Une surveillance étroite

Pour éviter toute mauvaise surprise, le Vésuve et son activité, ainsi que son grand frère à l’ouest, les Champs Phlégréens, sont surveillés 24 heures sur 24. Par exemple, l’Institut national italien de géophysique et de volcanologie mesure chaque tremblement de terre autour des volcans, analyse les gaz émis par les fumerolles et observe la déformation du sol, qui sont des indicateurs de l’activité souterraine. Il existe également un plan d’urgence indiquant comment évacuer la région de Naples si la surveillance conclut à l’imminence d’une éruption.

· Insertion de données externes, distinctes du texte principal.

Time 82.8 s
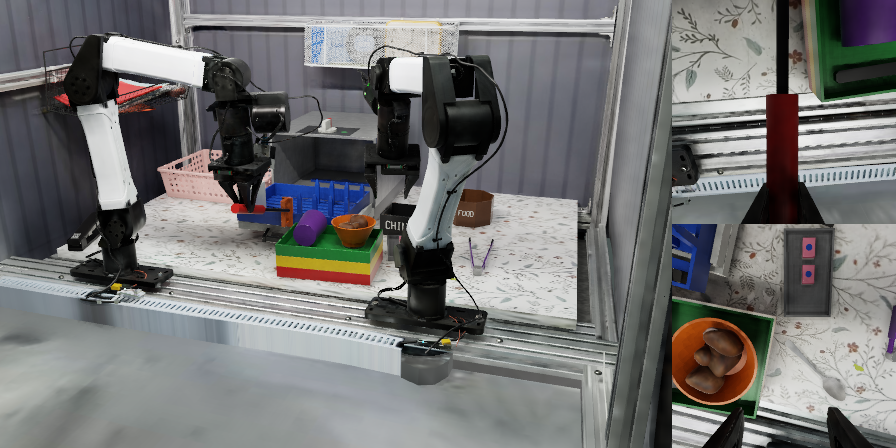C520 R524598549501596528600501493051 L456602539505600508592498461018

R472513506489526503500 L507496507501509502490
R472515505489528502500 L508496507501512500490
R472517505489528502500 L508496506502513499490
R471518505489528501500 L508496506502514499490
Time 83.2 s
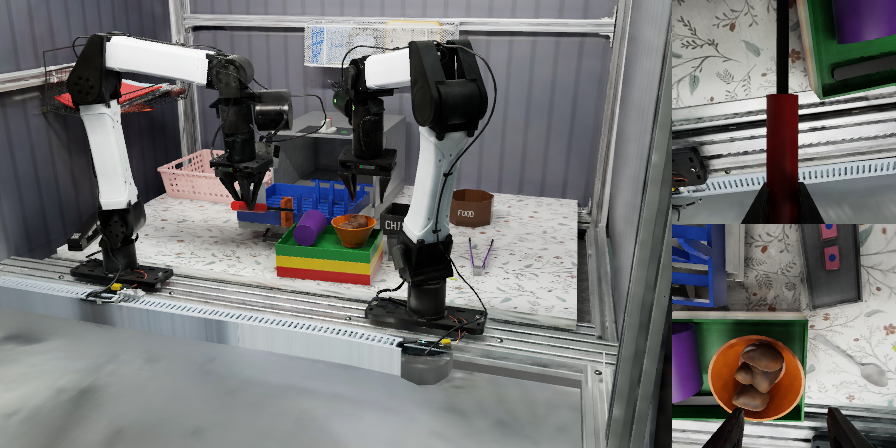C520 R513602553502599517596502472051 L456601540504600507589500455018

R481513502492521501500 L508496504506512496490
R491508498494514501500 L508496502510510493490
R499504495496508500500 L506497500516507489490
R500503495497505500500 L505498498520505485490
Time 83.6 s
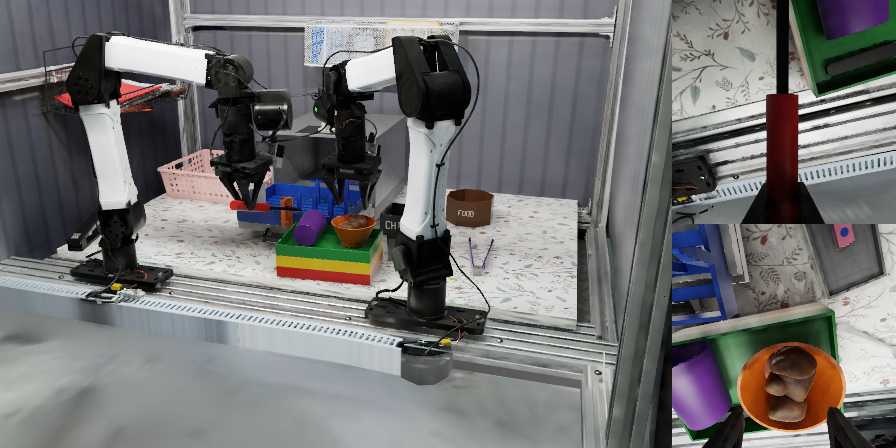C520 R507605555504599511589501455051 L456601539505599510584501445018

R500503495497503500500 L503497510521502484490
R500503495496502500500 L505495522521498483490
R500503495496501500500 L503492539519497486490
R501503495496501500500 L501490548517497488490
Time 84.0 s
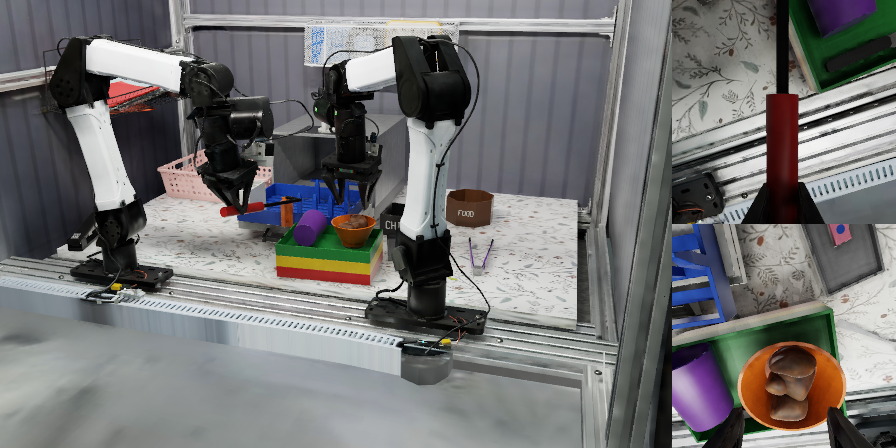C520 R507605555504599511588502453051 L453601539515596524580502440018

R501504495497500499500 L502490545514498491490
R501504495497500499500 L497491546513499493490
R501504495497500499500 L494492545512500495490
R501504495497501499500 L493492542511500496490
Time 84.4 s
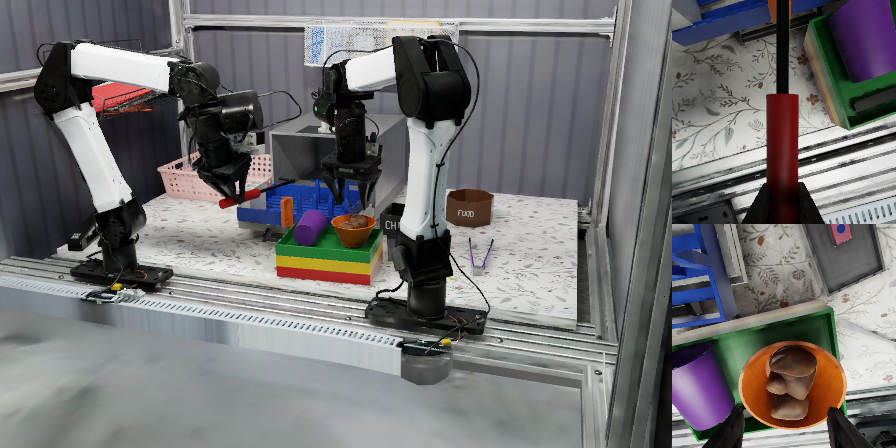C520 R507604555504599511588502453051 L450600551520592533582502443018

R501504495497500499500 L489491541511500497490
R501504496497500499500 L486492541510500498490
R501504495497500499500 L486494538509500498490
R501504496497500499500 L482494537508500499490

Référence : “La pétrochronologie des grenats révèle la durée de vie et la dynamique des chambres magmatiques phonolitiques à Somma-Vesuvius” par Jörn-Frederik Wotzlaw, Lena Bastian, Marcel Guillong, Francesca Forni, Oscar Laurent, Julia Neukampf, Roberto Sulpizio, Cyril Chelle-Michou et Olivier Bachmann, 12 janvier 2022, Science Advances.